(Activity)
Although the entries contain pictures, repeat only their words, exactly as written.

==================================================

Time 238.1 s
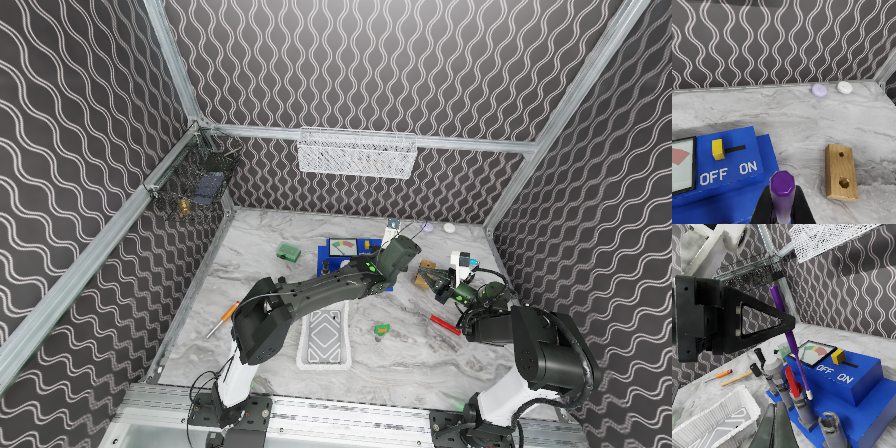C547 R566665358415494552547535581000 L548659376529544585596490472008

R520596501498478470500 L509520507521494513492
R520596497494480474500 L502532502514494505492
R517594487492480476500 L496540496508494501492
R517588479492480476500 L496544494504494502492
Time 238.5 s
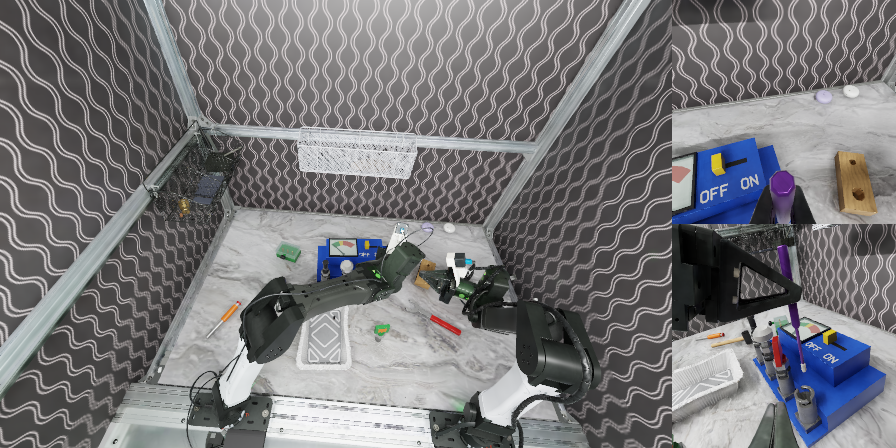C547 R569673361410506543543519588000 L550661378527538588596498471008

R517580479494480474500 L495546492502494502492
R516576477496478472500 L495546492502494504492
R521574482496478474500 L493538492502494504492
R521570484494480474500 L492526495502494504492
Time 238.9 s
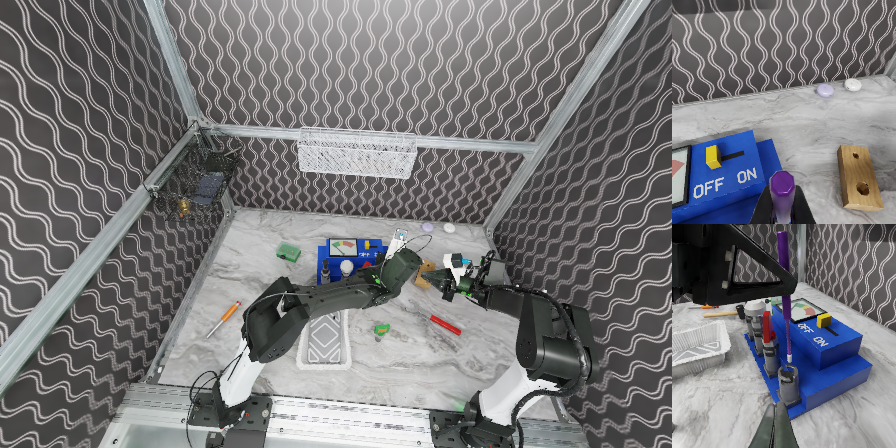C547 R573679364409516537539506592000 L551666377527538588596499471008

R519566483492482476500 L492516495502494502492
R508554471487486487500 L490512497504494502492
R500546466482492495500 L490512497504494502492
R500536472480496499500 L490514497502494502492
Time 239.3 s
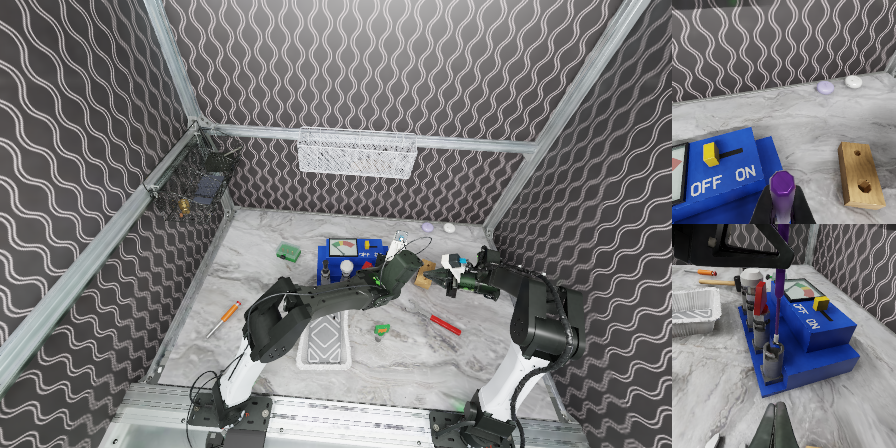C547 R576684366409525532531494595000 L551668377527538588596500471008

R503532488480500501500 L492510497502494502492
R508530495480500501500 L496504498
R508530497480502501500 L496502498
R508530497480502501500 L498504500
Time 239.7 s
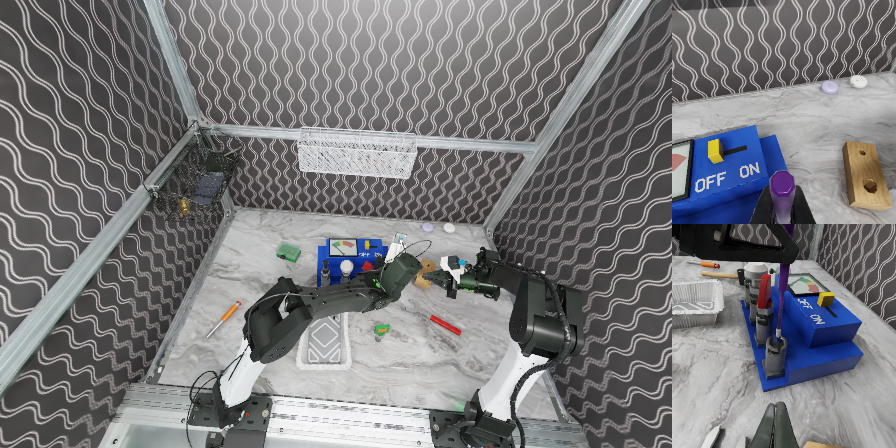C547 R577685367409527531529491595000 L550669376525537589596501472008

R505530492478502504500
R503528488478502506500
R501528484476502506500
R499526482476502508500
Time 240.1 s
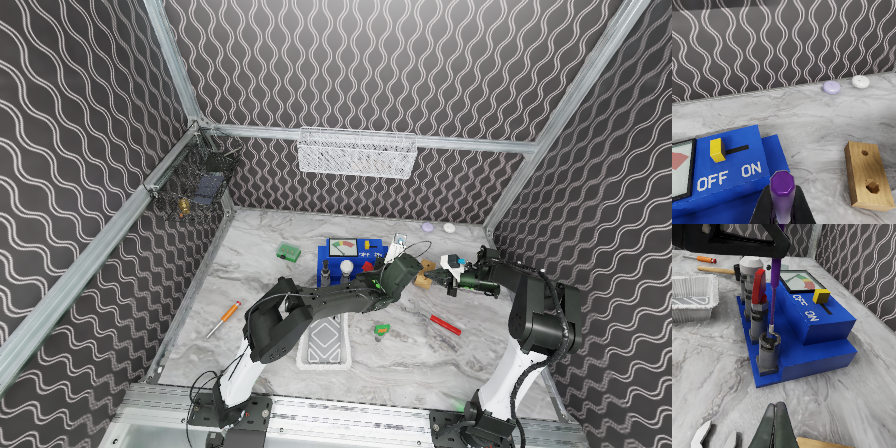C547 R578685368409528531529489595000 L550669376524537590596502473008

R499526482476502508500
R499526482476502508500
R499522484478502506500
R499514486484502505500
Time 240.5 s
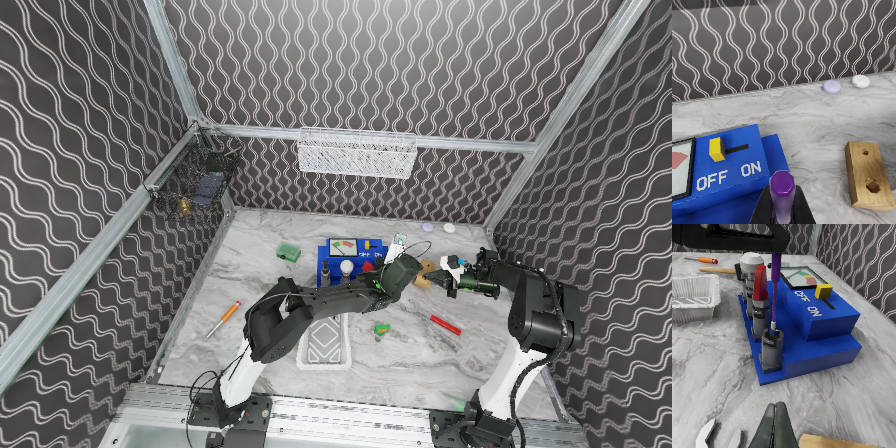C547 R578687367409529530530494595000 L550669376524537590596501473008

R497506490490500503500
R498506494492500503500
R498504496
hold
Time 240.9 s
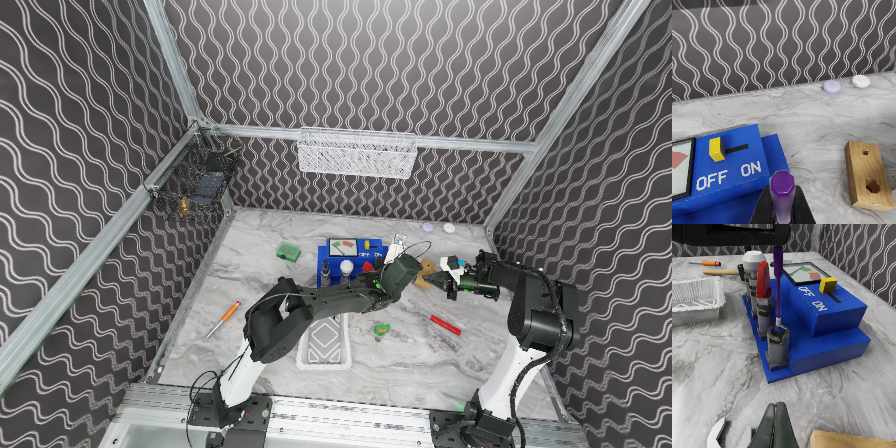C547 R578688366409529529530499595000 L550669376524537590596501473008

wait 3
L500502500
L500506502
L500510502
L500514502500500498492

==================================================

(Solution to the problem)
Time 238.1 s
C547 R566665358415494552547535581000 L548659376529544585596490472008

R520596501498478470500 L509520507521494513492
R520596497494480474500 L502532502514494505492
R517594487492480476500 L496540496508494501492
R517588479492480476500 L496544494504494502492
Time 238.5 s
C547 R569673361410506543543519588000 L550661378527538588596498471008

R517580479494480474500 L495546492502494502492
R516576477496478472500 L495546492502494504492
R521574482496478474500 L493538492502494504492
R521570484494480474500 L492526495502494504492
Time 238.9 s
C547 R573679364409516537539506592000 L551666377527538588596499471008

R519566483492482476500 L492516495502494502492
R508554471487486487500 L490512497504494502492
R500546466482492495500 L490512497504494502492
R500536472480496499500 L490514497502494502492
Time 239.3 s
C547 R576684366409525532531494595000 L551668377527538588596500471008

R503532488480500501500 L492510497502494502492
R508530495480500501500 L496504498
R508530497480502501500 L496502498
R508530497480502501500 L498504500
Time 239.7 s
C547 R577685367409527531529491595000 L550669376525537589596501472008

R505530492478502504500
R503528488478502506500
R501528484476502506500
R499526482476502508500
Time 240.1 s
C547 R578685368409528531529489595000 L550669376524537590596502473008

R499526482476502508500
R499526482476502508500
R499522484478502506500
R499514486484502505500
Time 240.5 s
C547 R578687367409529530530494595000 L550669376524537590596501473008

R497506490490500503500
R498506494492500503500
R498504496
hold
Time 240.9 s
C547 R578688366409529529530499595000 L550669376524537590596501473008

wait 3
L500502500
L500506502
L500510502
L500514502500500498492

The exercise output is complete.